14523.fb2
— Ты обратил внимание, — произнёс Алексей Иванович, — как вырисовывается маршрут?
— Да. Завтра — в Лавру. А там Господь дальше направит.
Какая благодать быть под водительством Божиим и не лезть со своими поправками! И за что нам столько счастья?!
— А как мы туда доберёмся? — спросил Алексей Иванович.
— Завтра, — ответил я. — Это всё будет завтра. Говорить не хотелось, мы так и молчали, пока со двора не послышался бодрый стук деревянной колотушки — пора на вечерню.
В сумраке наполнялся притвор древнего Кутлумушского храма тенями мира. От тела — только слабая тень, всё остальное — Богу. Мы встали перед закрытым завесой главным входом. Началась служба — вход в храм ещё надо заслужить.
Но вот открывается завеса и мы проходим внутрь — здесь всё по-другому, словно мы вошли в древние первохристианские катакомбы, высеченные в пещере. Всё низко, близко и холодновато. Холодновато именно физически, будто мы и впрямь спустились в подземелье.
Но пошёл по храму монах с кадильницей и весёлый звон её, словно малая Пасха, приободрил. Монахов немного, я выбрал стасидию за колонной, но так, чтобы видны были Царские врата.
Как описать афонскую службу. Алексей Иванович на следующее утро скажет: «Я влюбился в греческую службу». А я даже не знаю, как описать это. Может, слова, сказанные русскими старейшинами, посланными для испытания веры, князю Владимиру, и есть самые точные: «Не знали мы, где находимся, на земле или на небе».
В общем-то, для человека молящегося нет никакой разницы. Всё идёт своим чередом, всё узнаваемо, ничто не нарушается. Но я-то. любопытствующий. Подумал, что в наших храмах служат более радостно, что ли, у нас больше чисто человеческой детской радости, словно благовествуем всему миру: Христос Воскрес! Мы радуемся и спешим поделиться радостью с окружающим миром. Мы, как дети, всякий раз непосредственно открываем для себя чудо Воскресения на каждой Литургии и спешим рассказать об этом всем. Наша служба по большей части миссионерская, а на Афоне служат Богу. И протяжное одиночное пение только подчёркивает отрешённость от мира. Хор отзывается, как эхо с далёкой земли.

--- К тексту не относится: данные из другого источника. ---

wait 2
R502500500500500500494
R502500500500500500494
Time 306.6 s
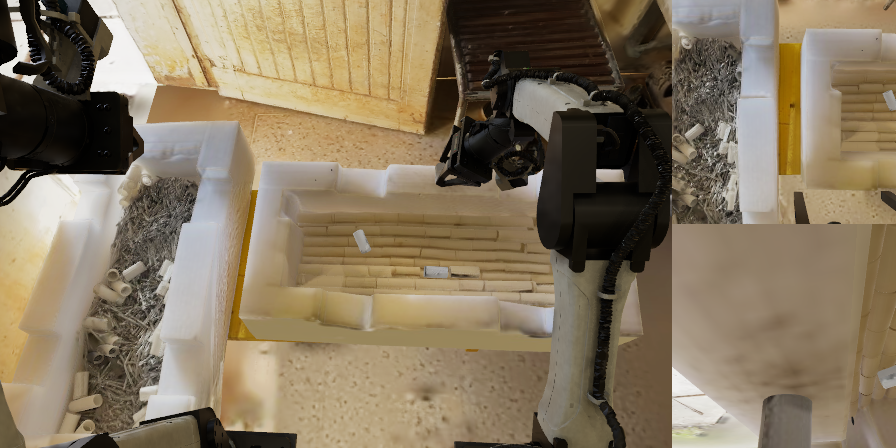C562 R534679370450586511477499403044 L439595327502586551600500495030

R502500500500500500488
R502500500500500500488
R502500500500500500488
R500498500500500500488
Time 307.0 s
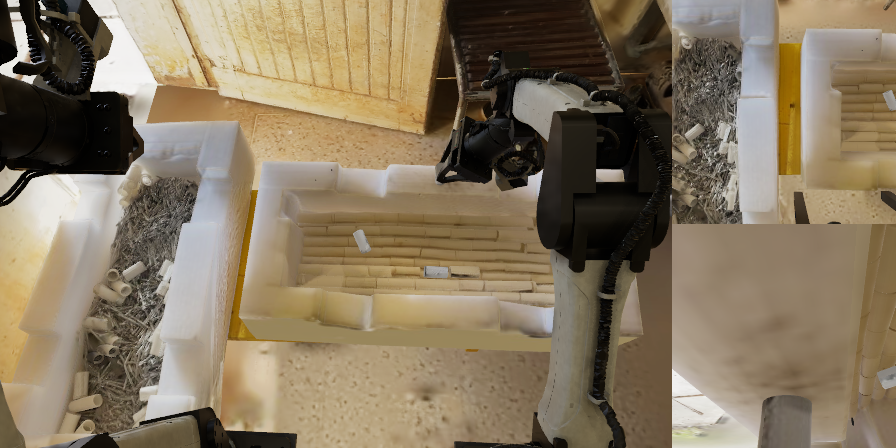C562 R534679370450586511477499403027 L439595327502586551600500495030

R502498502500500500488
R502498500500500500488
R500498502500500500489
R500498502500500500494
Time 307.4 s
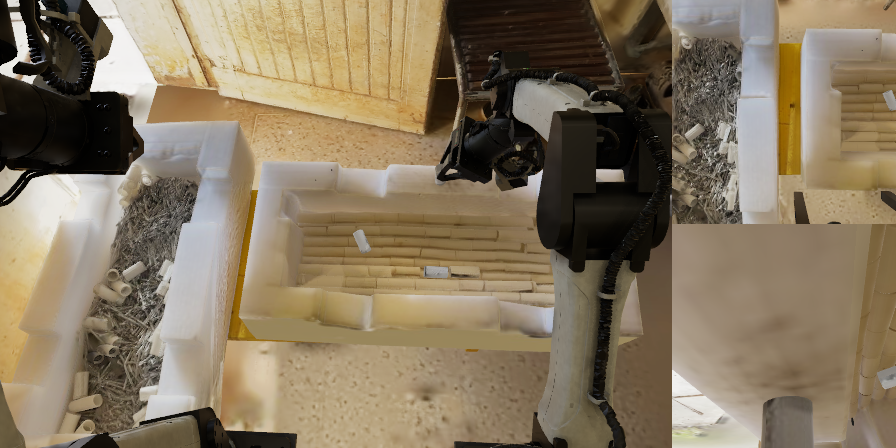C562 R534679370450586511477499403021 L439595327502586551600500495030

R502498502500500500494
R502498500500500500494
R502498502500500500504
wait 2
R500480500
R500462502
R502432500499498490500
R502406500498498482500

Зазвучали псалмы. Я опёрся на подлокотники стасидии. Скользнули по руке чётки, я взял их в руки и стал вспоминать заповеданные списки, всё получилось так естественно и само собой, что я даже не обратил внимания, как это произошло, словно занимался привычным делом.
А Алексей Иванович стоял. Я попытался поделиться новым опытом, как хорошо в стасидии перебирать чётки, но Алексей Иванович был твёрд: «Я буду стоять». А я, значит, сидеть, что ли? Потом подумал: настоюсь ещё, да и не сидел я, а только облокачивался, и так хорошо перебирались под псалмы чётки, зёрнышки словно сами текли.

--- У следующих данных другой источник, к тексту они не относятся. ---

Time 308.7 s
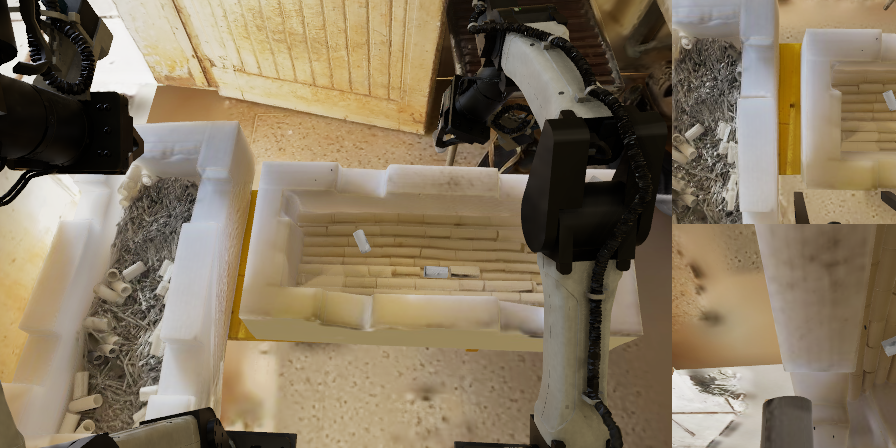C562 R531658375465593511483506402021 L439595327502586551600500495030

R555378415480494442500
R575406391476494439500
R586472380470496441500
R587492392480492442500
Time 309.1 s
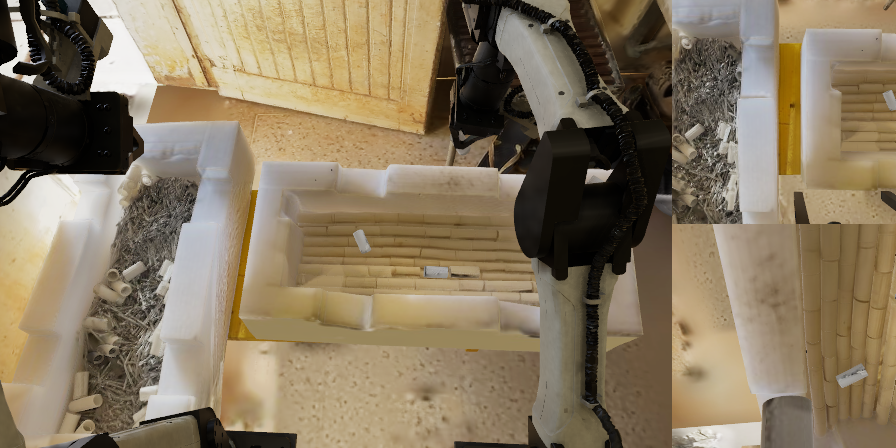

И служба текла — снова истончилось время. Происходили движения в храме, с одного клироса на другой метался псаломщик, выносили свечу, обходили храм, кадили, выносили Евангелие — но всё происходило вне времени. Единственно, пожалуй, что зацепило внимание, это Серафим, нёсший свечу во время каждения. «Простому монаху не поручили бы такое почётное дело», — мелькнуло в голове и вспомнилось, как заботливо он обращался с нами и как смутился, когда мы предложили позвонить ему домой. Но свечу пронесли и забылось, потому что воспоминание существовало во времени, а сейчас его не было — всё было настоящее: и эти стены, построенные тысячу лет назад, и проплывающая свеча, и запах ладана, и причастие, к которому шёл.
— Ты как? — нагнулся ко мне Алексей Иванович, видимо, обративший внимание, что я частенько пользуюсь стасидией, и подумавший, что у меня опять нелады со здоровьем.
— Нормально.
— А я вот что-то подмёрз, — поёжился Алексей Иванович. — Куртку надо было надевать, — и распрямился.

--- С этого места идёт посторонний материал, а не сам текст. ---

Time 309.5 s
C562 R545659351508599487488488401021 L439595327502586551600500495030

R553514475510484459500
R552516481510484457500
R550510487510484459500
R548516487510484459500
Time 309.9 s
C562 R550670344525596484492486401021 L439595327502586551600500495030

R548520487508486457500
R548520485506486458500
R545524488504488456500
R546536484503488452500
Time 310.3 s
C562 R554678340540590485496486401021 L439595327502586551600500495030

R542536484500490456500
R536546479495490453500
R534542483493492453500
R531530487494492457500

В самом деле, комнатной температуру в храме вряд ли назовёшь, но я как-то не обращал на это внимания. Я-то, в отличие от Алексея Ивановича, в куртке. К тому же закалённый, каждый день принимаю холодный душ.
Только я подумал об этом, как почувствовал, что начинаю дрожать. Сначала дрожало только внутри, в районе желудка, и я невольно, продолжая перебирать чётки, стал отвлекаться на это дрожание, а оно маленькими червячками поползло по телу. Я встал и попробовал потихонечку сжимать кулаки и крутить ступнями. А как же Алексей Иванович-то без куртки? Покосился в его сторону — стоит!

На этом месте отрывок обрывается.